郅源拿起了郭泽辉的个人简历;姓名:“郭泽辉,性别:男,年龄:17,家庭情况:父母离婚、父亲是劳改犯……刑满出狱。
“劳改犯,郭泽辉的父亲是劳改犯”坐在郅源旁边的夏禾挨头看了过来。
“你认识郭泽辉呀?”郅源问道。“认识啊,我跟郭泽辉小时候是发小,经常在一起玩。不过,那件事发生之后,他就不跟我在一起玩了,好像就在那一夜之间突然变了个人。”夏禾答道。
“那你了解,他的家庭情况吗?”郅源再次问道。
“好像知道那么一点;就是那天,我去他家找他玩,不过走到不远处就听见他妈妈跟他爸爸在吵架,我就站在拐角处旁听;“老婆,我杀人了”郭叔叔紧张而又双眼布满血丝地说道,带着血的手还在不停地颤抖。
“你把谁杀了?”郭母问道。
“我把隔壁村的老李杀了”郭父两眼交加地看着带着血的双手,心中微惊道。
“那怎么办啊?”郭母再次问道,而且心中已经有了偏离。
“不知道啊,警察马上就会查到我身上,不行!我要赶快躲起来。”
“家里不安全,那你去后山那个山洞躲一阵子吧,里面我放了一些食物,你可以拿来充饥。”

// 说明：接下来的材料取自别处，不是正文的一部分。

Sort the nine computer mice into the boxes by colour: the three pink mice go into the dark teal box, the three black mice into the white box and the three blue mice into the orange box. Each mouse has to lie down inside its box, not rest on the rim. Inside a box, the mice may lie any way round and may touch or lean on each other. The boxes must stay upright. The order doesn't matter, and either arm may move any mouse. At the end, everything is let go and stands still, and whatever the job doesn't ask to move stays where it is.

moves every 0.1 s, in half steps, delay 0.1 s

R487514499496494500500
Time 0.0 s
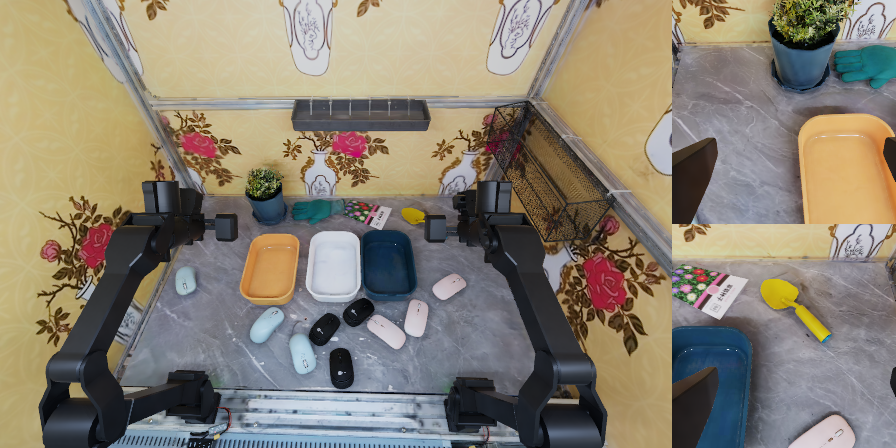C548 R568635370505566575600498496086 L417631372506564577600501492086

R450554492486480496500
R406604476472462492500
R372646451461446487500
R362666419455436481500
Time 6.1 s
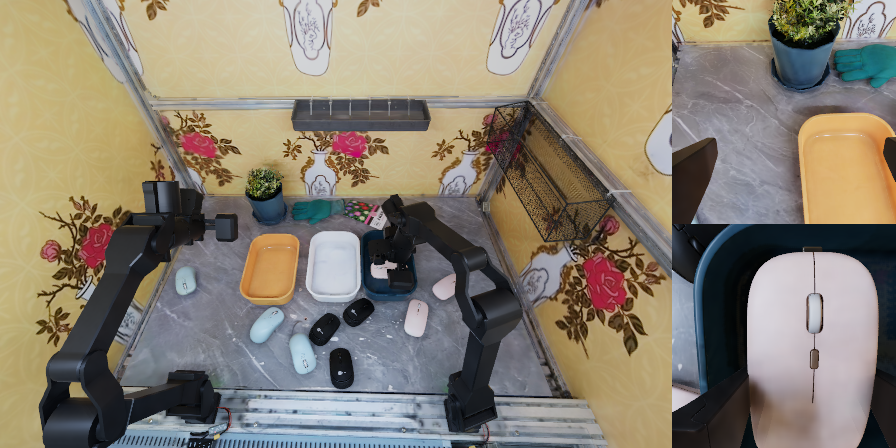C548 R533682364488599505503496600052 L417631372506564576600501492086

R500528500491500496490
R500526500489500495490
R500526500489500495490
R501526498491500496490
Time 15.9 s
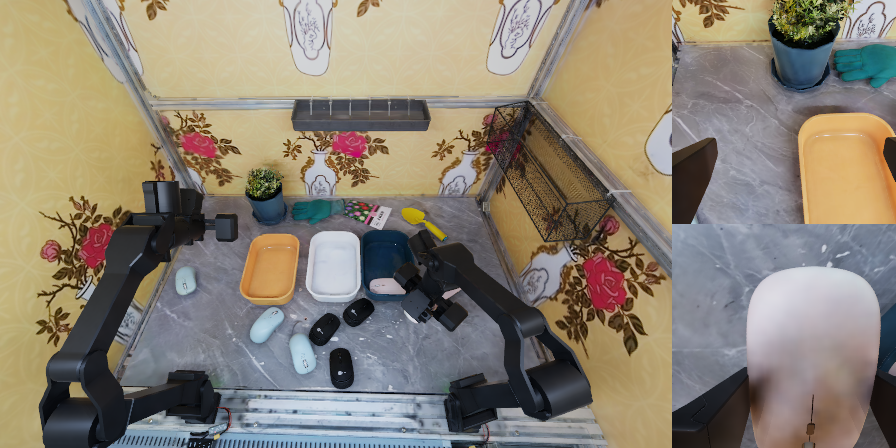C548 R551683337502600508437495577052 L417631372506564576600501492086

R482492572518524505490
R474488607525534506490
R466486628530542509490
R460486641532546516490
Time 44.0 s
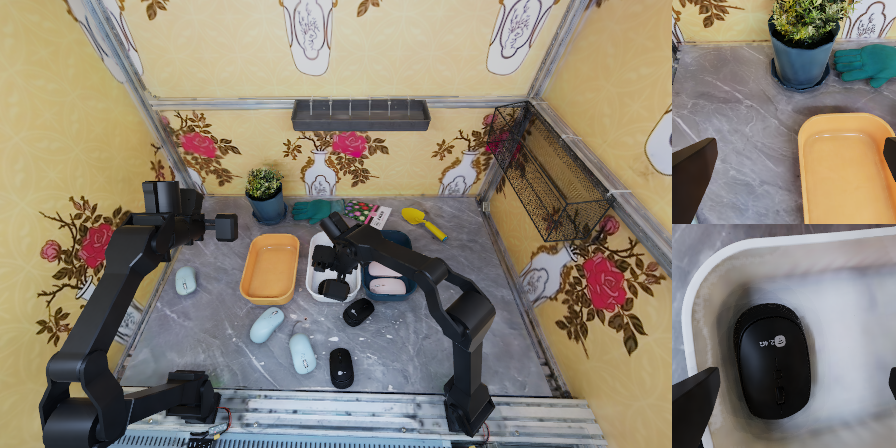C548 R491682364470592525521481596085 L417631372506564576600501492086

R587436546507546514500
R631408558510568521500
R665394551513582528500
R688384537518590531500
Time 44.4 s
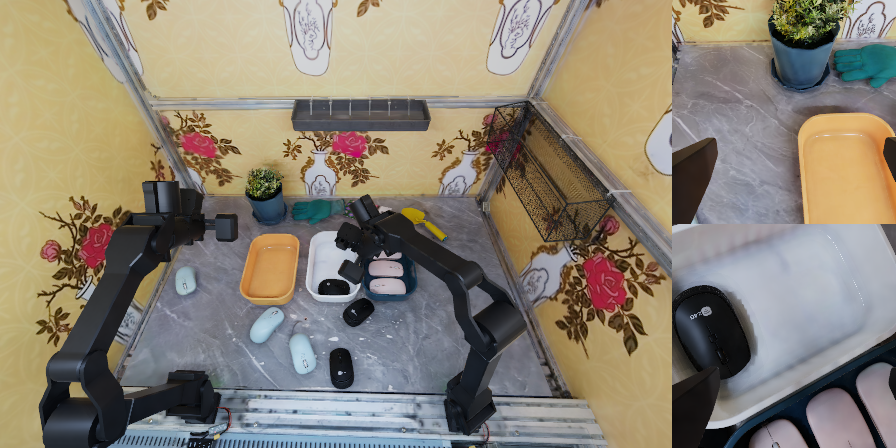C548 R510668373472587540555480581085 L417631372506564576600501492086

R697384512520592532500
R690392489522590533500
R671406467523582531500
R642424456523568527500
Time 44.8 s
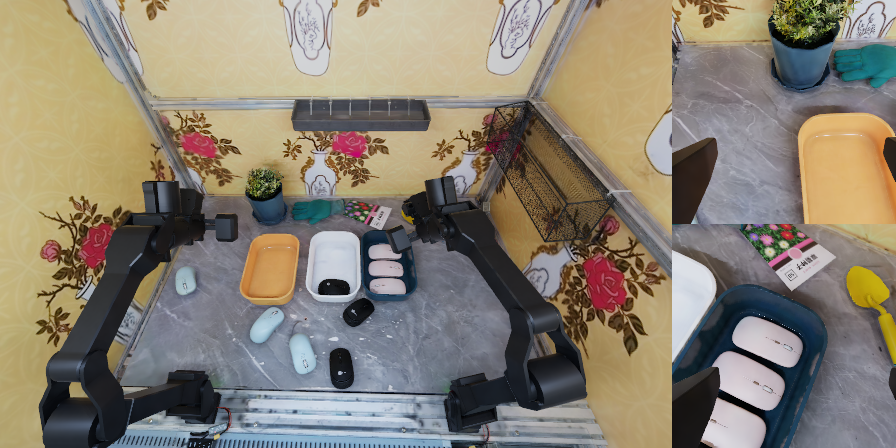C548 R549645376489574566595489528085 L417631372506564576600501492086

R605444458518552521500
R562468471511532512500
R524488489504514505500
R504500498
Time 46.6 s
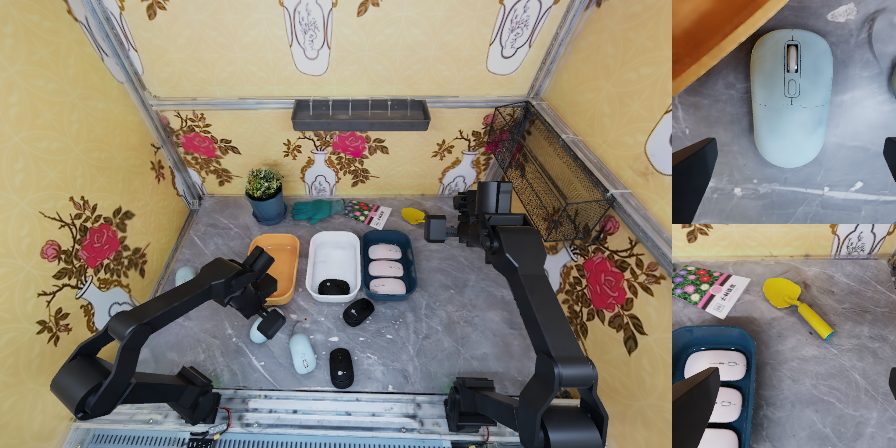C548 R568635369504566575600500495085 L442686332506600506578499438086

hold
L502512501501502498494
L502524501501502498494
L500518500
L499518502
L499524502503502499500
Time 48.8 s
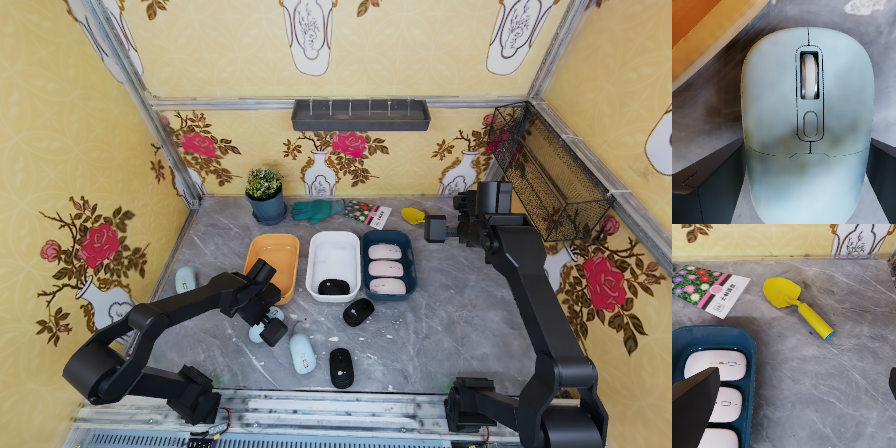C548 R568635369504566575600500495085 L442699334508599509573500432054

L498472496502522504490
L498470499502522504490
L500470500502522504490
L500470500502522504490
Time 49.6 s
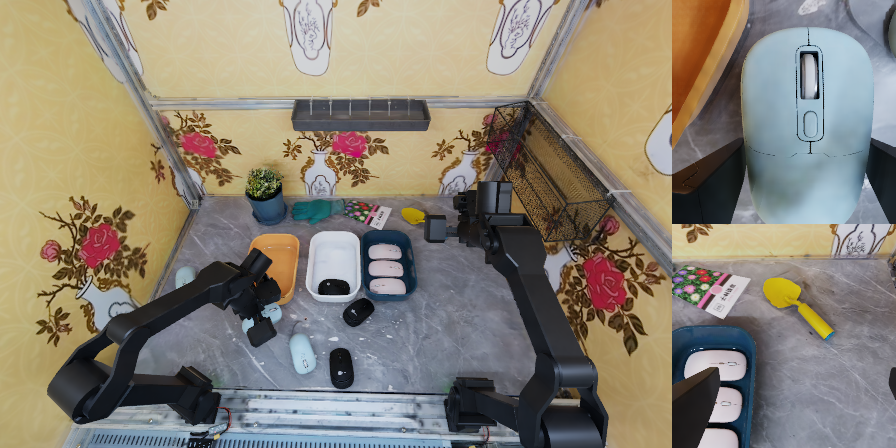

就这样郭父听着她的话,进了后山,殊不知是羊入虎口。刚好警察就在排查后山……。其实后山什么都没有,这只是郭母为了甩开郭父这个累赘最好的计策。
之后郭泽辉放学回了家,看见郭父被警察拷着。
“据调查显示:在现场发现一把匕首,上面有郭耀华的指纹。据中华人民宪法第二十八条规定,须故意杀人罪,被判有期徒刑10年。”就这样郭父被带去了警局。在走之前,郭父大骂了几句:“你个臭婊子,等我出来,老子不弄死你!”
“郭泽辉父亲进狱时,他几岁”郅源迫切地问道。
“刚好是七岁”夏禾答道。
“不好!他爸爸今天出狱”郅源站起了身。
“今天出狱,你怎么知道?”夏禾疑问道。
“因为今天是郭泽辉的生日,他曾经跟我说;每年的6月29号,他都会独自一人待着,好像在期待什么。”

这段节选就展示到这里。